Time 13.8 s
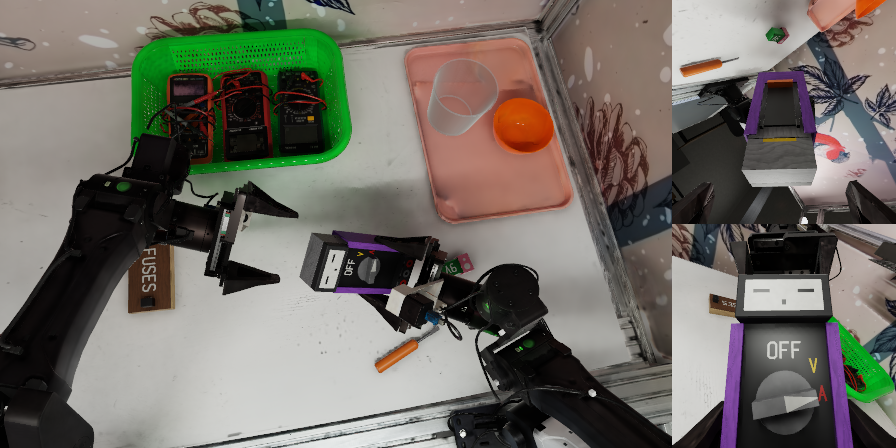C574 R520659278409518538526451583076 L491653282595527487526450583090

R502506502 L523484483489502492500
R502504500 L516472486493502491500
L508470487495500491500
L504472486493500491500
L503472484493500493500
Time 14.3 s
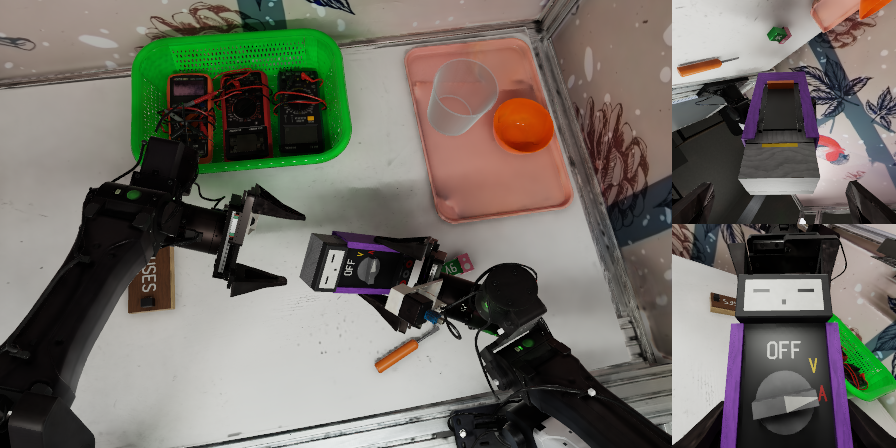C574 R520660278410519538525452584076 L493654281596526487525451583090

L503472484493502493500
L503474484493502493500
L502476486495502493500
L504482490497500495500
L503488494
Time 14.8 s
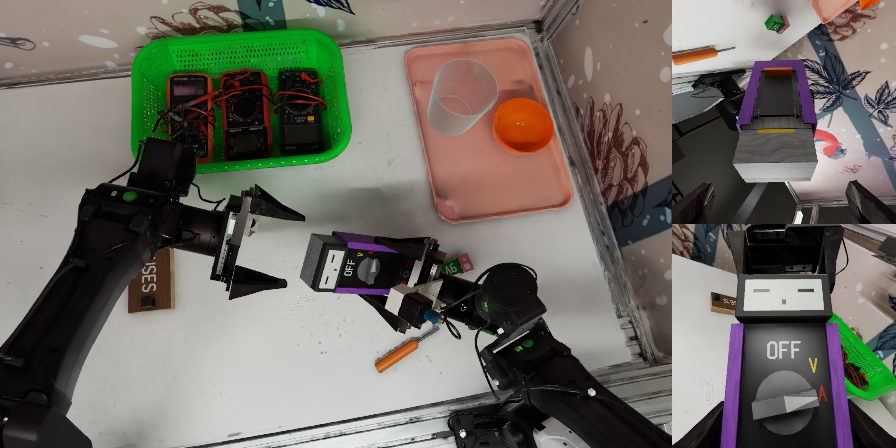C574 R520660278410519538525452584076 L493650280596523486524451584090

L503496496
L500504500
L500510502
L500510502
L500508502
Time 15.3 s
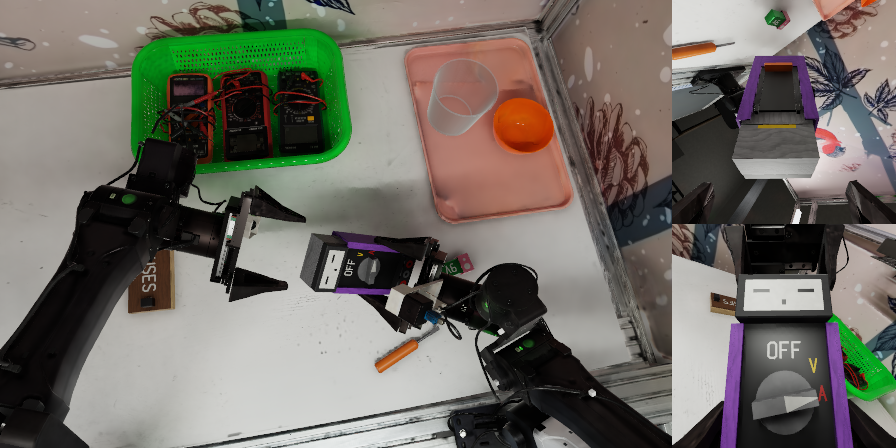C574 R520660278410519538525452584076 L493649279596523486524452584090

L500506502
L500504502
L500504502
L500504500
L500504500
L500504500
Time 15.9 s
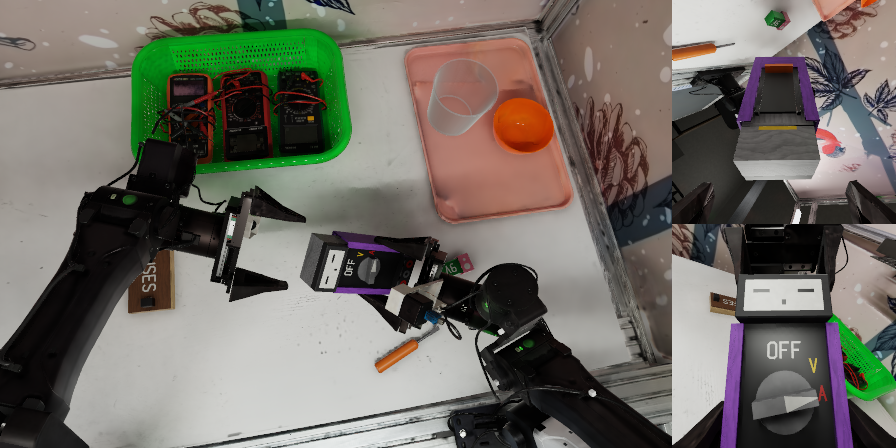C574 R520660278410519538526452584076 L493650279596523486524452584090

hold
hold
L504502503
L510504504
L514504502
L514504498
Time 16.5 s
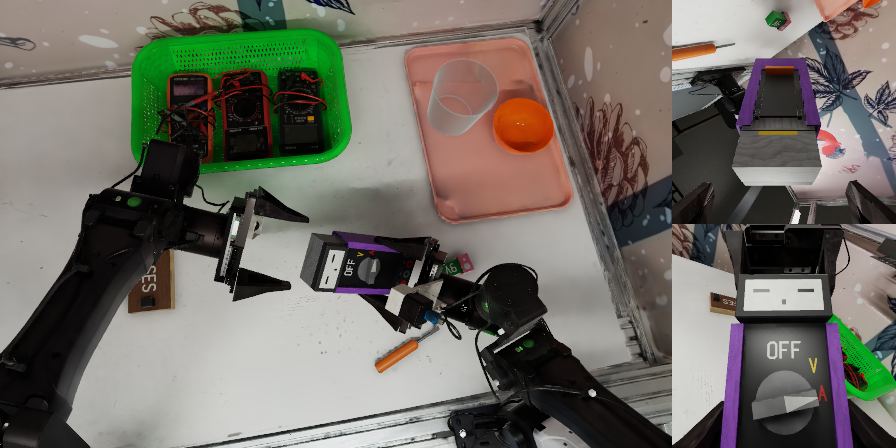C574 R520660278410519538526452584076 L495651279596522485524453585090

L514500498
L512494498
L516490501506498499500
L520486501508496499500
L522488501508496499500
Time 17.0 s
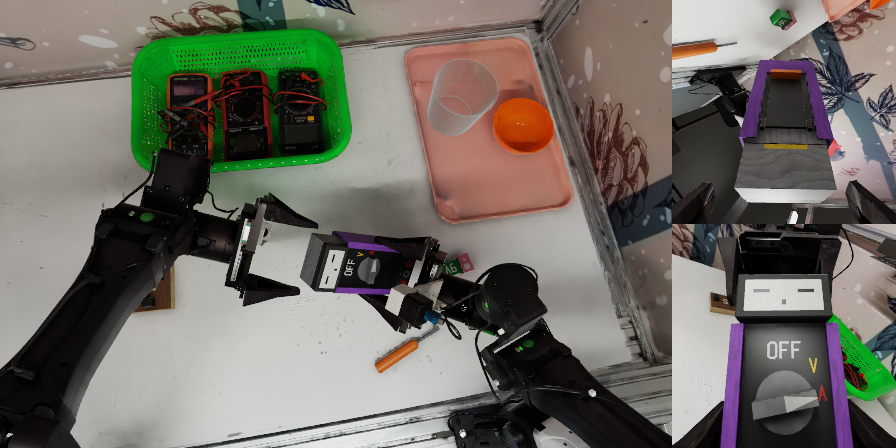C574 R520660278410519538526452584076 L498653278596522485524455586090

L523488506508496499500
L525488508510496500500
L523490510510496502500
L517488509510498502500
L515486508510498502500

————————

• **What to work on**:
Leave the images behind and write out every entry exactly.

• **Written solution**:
Time 13.8 s
C574 R520659278409518538526451583076 L491653282595527487526450583090

R502506502 L523484483489502492500
R502504500 L516472486493502491500
L508470487495500491500
L504472486493500491500
L503472484493500493500
Time 14.3 s
C574 R520660278410519538525452584076 L493654281596526487525451583090

L503472484493502493500
L503474484493502493500
L502476486495502493500
L504482490497500495500
L503488494
Time 14.8 s
C574 R520660278410519538525452584076 L493650280596523486524451584090

L503496496
L500504500
L500510502
L500510502
L500508502
Time 15.3 s
C574 R520660278410519538525452584076 L493649279596523486524452584090

L500506502
L500504502
L500504502
L500504500
L500504500
L500504500
Time 15.9 s
C574 R520660278410519538526452584076 L493650279596523486524452584090

hold
hold
L504502503
L510504504
L514504502
L514504498
Time 16.5 s
C574 R520660278410519538526452584076 L495651279596522485524453585090

L514500498
L512494498
L516490501506498499500
L520486501508496499500
L522488501508496499500
Time 17.0 s
C574 R520660278410519538526452584076 L498653278596522485524455586090

L523488506508496499500
L525488508510496500500
L523490510510496502500
L517488509510498502500
L515486508510498502500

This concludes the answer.